Drabik, Timmermann and a handful of infantrymen, engineers
and tankers, performed one of the most incredible feats in
the annals of military history.
The Rhine River had not been crossed by an invading army
since Napoleon's time over a century earlier. Hitler had
ordered all the bridges up and down the Rhine to be blown up
as the Americans approached. The last bridge, between Cologne
and Koblenz, was still standing to enable German tanks and
artillery to retreat safely. Just as Lt. Timmermann gave the
order for Drabik's squad to cross, tremendous explosions
shook the bridge and seemed to lift it from its foundations.
The structure shuddered, but miraculously remained standing.

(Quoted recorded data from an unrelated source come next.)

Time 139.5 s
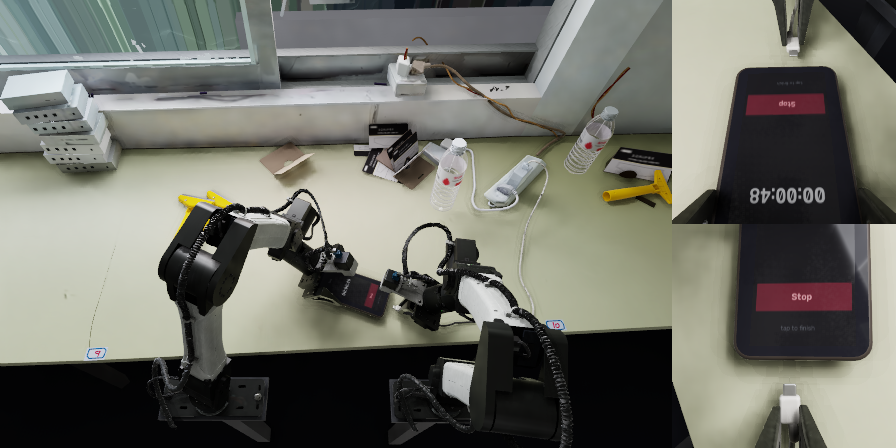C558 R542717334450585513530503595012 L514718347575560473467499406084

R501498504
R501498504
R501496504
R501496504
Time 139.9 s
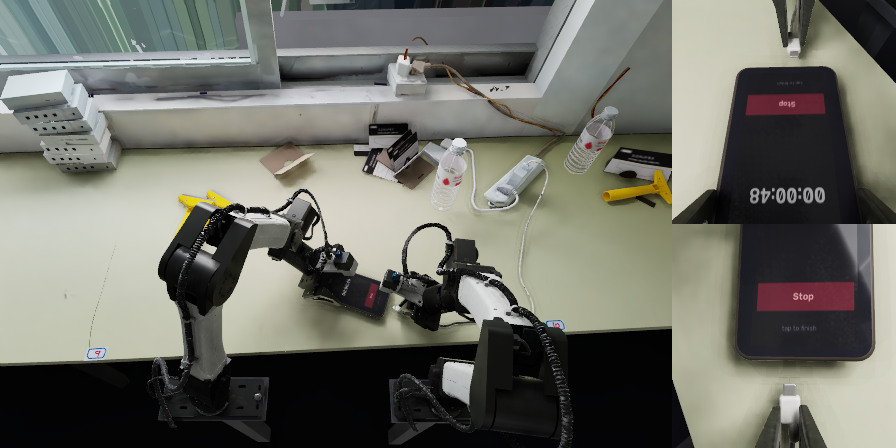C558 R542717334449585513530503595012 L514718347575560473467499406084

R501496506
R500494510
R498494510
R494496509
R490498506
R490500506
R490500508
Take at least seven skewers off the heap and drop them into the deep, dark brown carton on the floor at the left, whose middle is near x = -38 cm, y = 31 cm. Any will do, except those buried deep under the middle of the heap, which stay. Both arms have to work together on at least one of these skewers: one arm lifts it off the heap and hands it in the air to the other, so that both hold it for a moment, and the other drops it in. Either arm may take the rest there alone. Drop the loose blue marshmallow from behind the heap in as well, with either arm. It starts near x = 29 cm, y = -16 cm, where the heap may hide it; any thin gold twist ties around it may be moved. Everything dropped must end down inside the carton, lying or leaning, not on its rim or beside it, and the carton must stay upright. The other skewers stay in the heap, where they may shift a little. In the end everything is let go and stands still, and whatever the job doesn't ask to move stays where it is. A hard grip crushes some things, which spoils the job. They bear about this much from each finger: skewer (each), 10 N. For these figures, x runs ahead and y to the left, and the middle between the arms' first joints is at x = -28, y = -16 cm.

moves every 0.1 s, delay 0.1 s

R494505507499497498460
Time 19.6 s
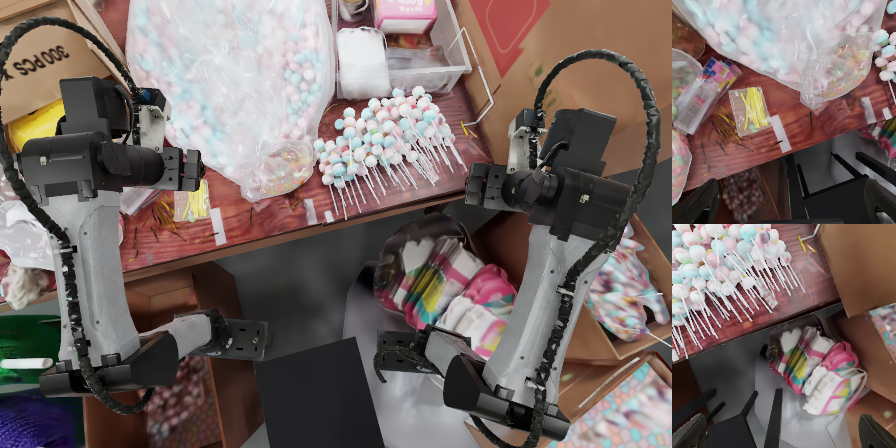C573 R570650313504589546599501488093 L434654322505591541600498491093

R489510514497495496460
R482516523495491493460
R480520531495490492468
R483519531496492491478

At this point, Lt. Hugh Mott and two brave armored
engineers, Eugene Dorland and John Reynolds, dashed out on
the bridge and feverishly cut wires to the remaining
explosive charges. The Germans blew a 30-foot crater in the
approach to the bridge to prevent tanks from crossing. Sgt.
Clemon Knapp of Rupert, W.Va., and a crew, manned a ``tank
dozer''--a Sherman tank with a bulldozer blade--and filled in
the crater. Knapp and his crew received Silver Stars for
their actions.
The night of March 7 was one of the darkest of the war. Yet
Lt. Windsor Miller gently guided his 35-ton Sherman tanks
across the shaky bridge, dodging some gaping holes as he
maneuvered between white tapes strung by the engineers.

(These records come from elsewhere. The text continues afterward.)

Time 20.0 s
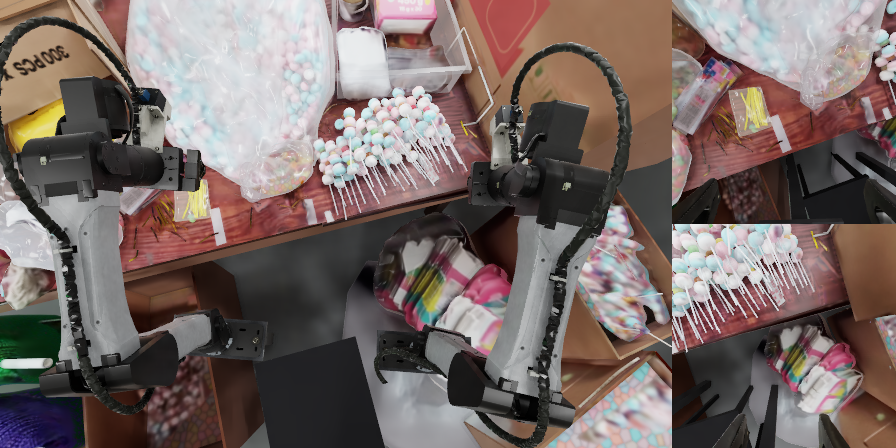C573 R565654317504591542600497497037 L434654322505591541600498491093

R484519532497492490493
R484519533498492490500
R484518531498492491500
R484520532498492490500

Across the Rhine, Miller's tank platoon beat off several
German counter-attacks as they helped the armored infantry
hang on to their tenuous toehold.
When the bridge was captured, the first troops proudly
attached a sign reading: Cross the Rhine with dry feet--
Courtesty 9th Arm'd Div.
The 9th, 78th and 99th Infantry divisions rushed to the
scene to reinforce the bridgehead. Military police, tank-
destroyer and anti-aircraft units were awarded Presidential
Unit Citations for their heroism under fire.

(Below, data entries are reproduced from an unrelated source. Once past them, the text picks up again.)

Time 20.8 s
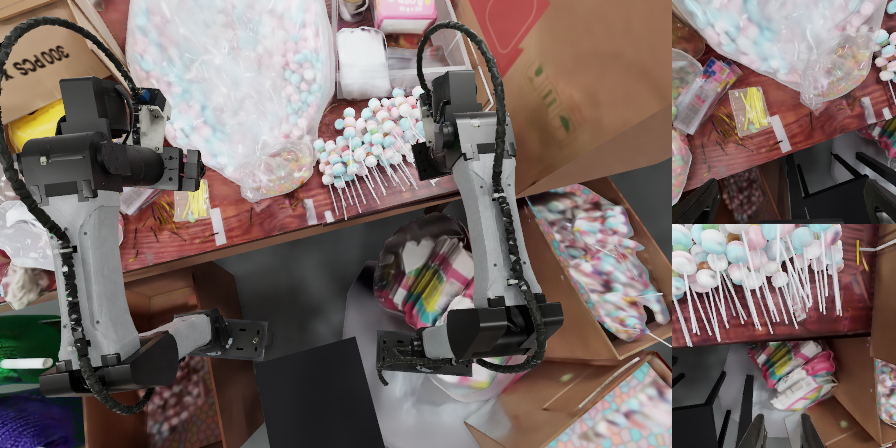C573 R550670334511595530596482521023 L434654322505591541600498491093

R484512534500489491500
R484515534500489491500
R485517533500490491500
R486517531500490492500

Hitler threw in jet planes, underwater swimmers, giant V-2
rockets and massive reinforcements in trying to destroy the
bridge. The bridge itself was so severely damaged that it
collapsed without warning on March 17, taking the lives of 28
repairmen and injuring 93. But not before a pontoon and
treadway bridge had been built under fire on either side of
the permanent bridge.
west bank cleansed
By mid-March, mopping up operations west of the Rhine were
completed by the U.S. VIII Corps. Within a few days,
Operation Undertone was under way by the U.S. Seventh Army to
clear the Saar-Palatinate triangle.
On March 22, 1945, the 90th Inf. Div. cleared Mainz while
other GIs achieved a surprise late night crossing of the
Rhine at Oppenheim, south of Mainz. By then, the U.S. First
Army held a bridgehead across the river 20 miles wide and
eight miles deep; six divisions were east of the Rhine. The
stage was set for the final drive into Germany's heartland.